Financial debt fixed on a long-term basis
Interest rates fixed long-term
Some 90% of our loans and borrowings are agreed on a fixed rate basis or covered by long-term hedging agreements. With the aim of minimising financing risk, we continue to use simply structured derivative financing instruments (interest rate swaps) in order to cushion any increases in interest rates. Hedging does not have any impact on earnings in the event of changes in interest rates but only on Group equity in the balance sheet. There is still around 10% of loans and borrowings, for which variable interest rates have been agreed.
Cash flow: at the previous year's level
In the first half of 2009, cash flow has continued to be dominated by earnings from portfolio management and a reduction in investment activity. At EUR 18.8 million, cash flow from operating activities matched the level of the previous year. A total of EUR 20.6 million was spent on investment, which is far less than the previous year's figure of EUR 179.2 million. In the first half of 2009, the item included in particular purchase price payments for recently completed properties and investment in the existing portfolio, while it was dominated by external growth in the previous year. Cash flow from sales amounted to EUR 25.9 million in the first half of 2009. At EUR 5.2 million, cash flow from financing activity was well down on the previous year. The acquisition volume to be financed in the first half of 2009 was lower; in addition – unlike 2008 – the dividend will not be paid until the third quarter. As at 30 June 2009, cash and cash equivalents stood at EUR 49.8 million (previous year: EUR 65.4 million). Cash and cash equivalents rose by EUR 17.1 million compared with the end of the first quarter.
Cash flow overview
| EUR million | H1 2009 | H1 2008 |
|---|---|---|
| Profit for the period | 6.1 | 11.8 |
| Cash flow from operating activities | 18.8 | 18.6 |
| Cash flow from investing activities | -20.6 | -179.2 |
| Cash flow from financing activities | 5.2 | 60.7 |
| Net increase in cash and cash equivalents | 3.4 | -99.9 |
| Cash and cash equivalents as at 30 June | 49.8 | 65.4 |
Investment in the existing portfolio
In the first half of 2009, we strengthened the level of investment in preserving and increasing the long-term value of our portfolio by EUR 3.0 million to EUR 5.3 million. For example, we used direct property-related measures to improve the fixtures and fittings provided in our properties. We also invested in the quality and capacity of our asset and property management services. Given the current difficult economic situation, these measures contribute to the attractiveness of our properties and ensure rental income. We invested EUR 38.6 million in total, both in the existing portfolio as well as expanding the portfolio. In the previous year, property investments totalled EUR 165.0 million and were strongly char acterised by the acquisition of the Forum portfolio.

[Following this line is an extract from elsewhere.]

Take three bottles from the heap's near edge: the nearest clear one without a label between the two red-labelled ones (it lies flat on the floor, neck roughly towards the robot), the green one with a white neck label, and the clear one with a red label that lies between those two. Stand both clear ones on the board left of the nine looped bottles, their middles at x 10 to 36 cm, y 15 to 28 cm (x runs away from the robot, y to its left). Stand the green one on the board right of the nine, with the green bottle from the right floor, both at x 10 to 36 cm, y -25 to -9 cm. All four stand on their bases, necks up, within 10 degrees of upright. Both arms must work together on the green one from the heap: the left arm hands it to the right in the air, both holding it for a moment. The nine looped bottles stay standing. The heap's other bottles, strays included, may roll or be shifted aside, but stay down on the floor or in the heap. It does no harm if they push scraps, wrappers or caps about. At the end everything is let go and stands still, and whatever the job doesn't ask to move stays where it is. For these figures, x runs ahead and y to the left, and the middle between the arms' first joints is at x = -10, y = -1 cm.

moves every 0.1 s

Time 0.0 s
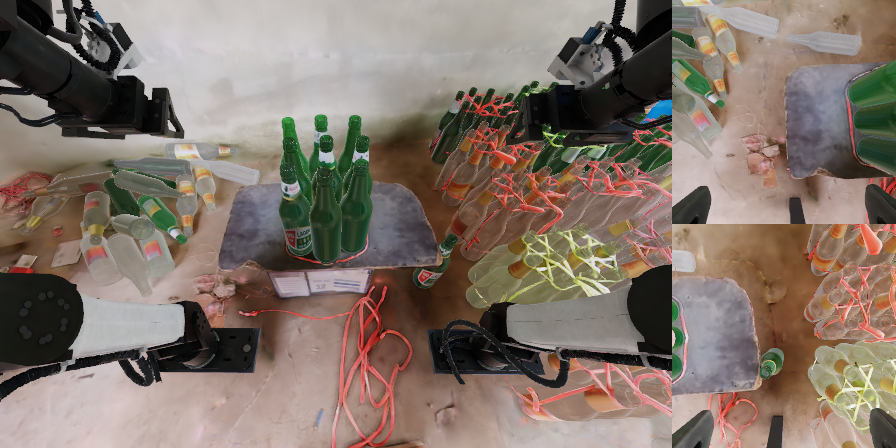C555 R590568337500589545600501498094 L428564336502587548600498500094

Total assets virtually unchanged
Balance sheet structure in %
At the end of the first half of 2009, total assets increased slightly by EUR 8.4 million to EUR 2,223.2 million.
Assets: additions increase non-current assets slightly
Non-current assets increased slightly by EUR 20.9 million (+1%) to EUR 2,076.7 million primarily because of the addition of three properties following completion, mainly in the Core segment. Current assets shrank by EUR 12.4 million (-8%) to EUR 146.5 million with the fall being predominantly attributable to the receipt of funds owed on sales and purchase price payments.
Equity stable
Compared with 31 December 2008, equity remained virtually stable at EUR 528.6 million. The negative hedging reserve from interest rate hedging instruments rose by EUR 18.6 million because of the reduction in interest rates. Following the successful sale of treasury shares, the corresponding reserve of EUR -5.0 million was written back, the liquidity received of EUR 9.6 million increased cash and cash equivalents. Retained earnings increased by EUR 6.0 million because of the profit achieved for the period.
In mid-2009, the equity ratio amounted to 23.8% and is consequently 0.3 percentage points below the level at the end of 2008. Compared with 31 March 2009, equity rose by EUR 15.8 million and the equity ratio by 0.6 percentage points.
At EUR 1,595.8 million, the level of non-current debt virtually matched that recorded at 31 December 2008. In this regard, the rise in liabilities from derivatives was offset by a slight decrease in financial debt. In particular, reclassifica tions of loans based on their terms increased current liabilities from EUR 19.8 million to EUR 44.3 million. Overall, current debt rose by EUR 21.5 million (+28%) to EUR 98.8 million.
Balance sheet overview
| EUR million | 30.06.2009 | 31.12.2008 |
|---|---|---|
| Total assets | 2,223.2 | 2,214.8 |
| Non-current assets | 2,076.7 | 2,055.8 |
| Current assets | 146.5 | 158.9 |
| Equity | 528.6 | 533.8 |
| Non-current debt | 1,595.8 | 1,603.7 |
| Current debt | 98.8 | 77.3 |
| Equity ratio in % | 23.8 | 24.1 |
| Debt ratio in % | 76.2 | 75.9 |
■ EVENTS AFTER THE BALANCE SHEET DATE
Following the decision by the General Shareholders' Meeting on 7 July 2009 to pay a dividend of EUR 9.4 million (EUR 0.30 per share), the dividend was paid to DIC Asset AG's shareholders on the following day.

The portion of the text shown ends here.